Online Marketing Manager à Kameleoon, Alexis est passionné par les solutions d'optimisation de la conversion, et plus spécifiquement spécialisé dans l'A/B testing et la personnalisation.

Commentaires ( 4 )
  1. David Oudiette
    11 juin 2015 at 08:41
    Répondre

    Personnellement, j’aurais tendance à remettre en question le point 2, ou du moins à nuancer.

    Il me semble beaucoup plus sage de choisir ex ante un indicateur unique sur lequel reposera la règle de décision qui dictera s’il y a succès ou non pour le test. Cela n’empêche pas de mesurer d’autres KPI, bien entendu.

    Mais si on joue avec plusieurs KPI et qu’il faut arbitrer ex post, on complique le processus de décision inutilement en introduisant la plupart du temps des facteurs arbitraires.

    http://blogs.adobe.com/digitalmarketing/personalization/7-deadly-sins-of-testing-no-single-success-metric/

    • Alexis
      11 juin 2015 at 16:44
      Répondre

      Bonjour David et merci pour votre commentaire !
      Nous sommes d’accord sur le fait qu’il faut se concentrer sur un KPI qui dictera le succès ou non du test mené, c’est d’ailleurs ce que fait la majorité de nos clients.
      Cependant pour certains tests avancés il est essentiel de regarder d’autres indicateurs pour s’assurer du succès ou non du test. Si vous augmentez les ventes d’un produit par la présence d’un top produit en tête de liste par exemple, et que les ventes des autres produits du listing se dégradent, le test ne sera finalement pas un succès au regard de KPI plus secondaires.
      De même, comme vous pouvez le voir dans notre cas client Club Med (http://www.kameleoon.com/landings/clubmed), si Club Med n’avait analysé que la conversion de la première étape, ils en auraient conclu que les messages d’urgentisation convertissaient moins de visiteurs. C’est grâce à une analyse plus fine que Club Med s’est aperçu que l’affichage des messages avaient un impact sur les dernières étapes de réservation.

      • David Oudiette
        11 juin 2015 at 17:12
        Répondre

        Vous mettez le doigt sur un problème très intéressant dans la façon récurrente qu’il a de s’immiscer dans les têtes des testeurs novices, mais qui me semble un peu différent. 🙂

        Certes, comme vous l’illustrez, des problèmes peuvent se poser si l’on se fie à un indicateur comme un taux de conversion à un point donné d’un funnel sans regarder le funnel dans son ensemble, ou à un nombre de ventes sans regarder le volume.

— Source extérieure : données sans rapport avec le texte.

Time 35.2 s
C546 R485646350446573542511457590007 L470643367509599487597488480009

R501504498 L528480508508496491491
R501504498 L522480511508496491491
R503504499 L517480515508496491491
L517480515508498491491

        Mais cela remet plutôt en cause la pertinence des indicateurs choisis (taux de conversion/nombre de ventes vs. impact sur le bottom line), plutôt que le bien fondé d’en avoir un seul.

        Par ailleurs, votre exemple montre précisément le problème que je décrivais : en admettant que le produit phare se vende mieux et que les autres produits se vendent moins bien, quelle décision prendre à partir de ces données ? En utilisant un seul KPI bien choisi (impact sur le chiffre d’affaires, chiffre d’affaires par visiteur), la question ne se pose plus.

        • Alexis
          15 juin 2015 at 11:15
          Répondre

          Bonjour David,

          Je tiens d’abord à vous remercier pour votre commentaire que je trouve très intéressant.

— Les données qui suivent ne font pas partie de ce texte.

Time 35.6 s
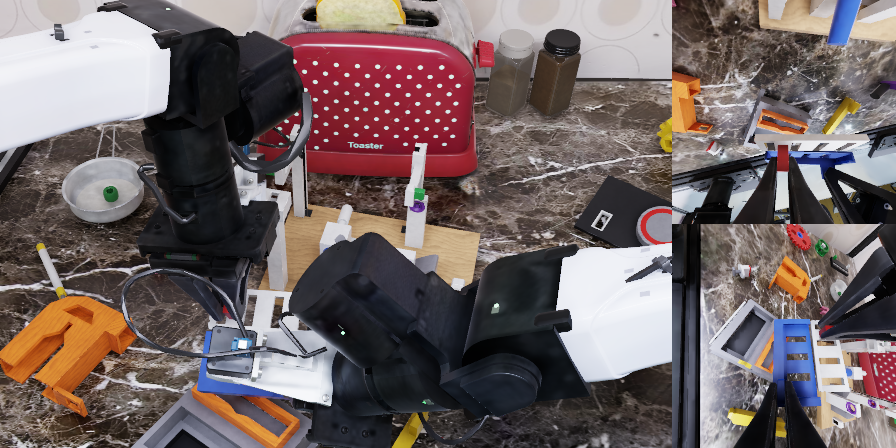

          Personnellement, pour moi un test A/B formulé avec plusieurs KPI (critères, objectifs) est comme un problème d’optimisation multicritère où on essaie d’optimiser simultanément plusieurs objectifs d’un même problème. Il est donc difficile, voire impossible de trouver « la » solution optimale pour ce problème mult-critère. Il existe cependant un « ensemble » de solutions optimales, formant ce qu’on appelle la « frontière de Pareto ».

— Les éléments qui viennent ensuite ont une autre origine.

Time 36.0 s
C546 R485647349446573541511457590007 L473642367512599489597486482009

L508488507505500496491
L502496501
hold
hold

          Il se trouve que chacune des solutions est déterminée en fonction de l’ensemble des autres. Ainsi, mathématiquement il est possible d’obtenir un ensemble de solutions pour un problème formulé avec plusieurs critères.

          Cependant, et comme vous le mentionner si bien dans votre dernier commentaire, il se pourrait que dans le cas particulier des tests A/B, les indicateurs choisis ne sont pas pertinents. En effet, chaque site, chaque expérience a sa spécificité, c’est la raison pour laquelle nous recommandons nos clients de bien définir les objectifs (primaires, secondaires). Ceci nous conduit à mieux appréhender le test et définir le meilleur indicateur de performance en terme de pertinence.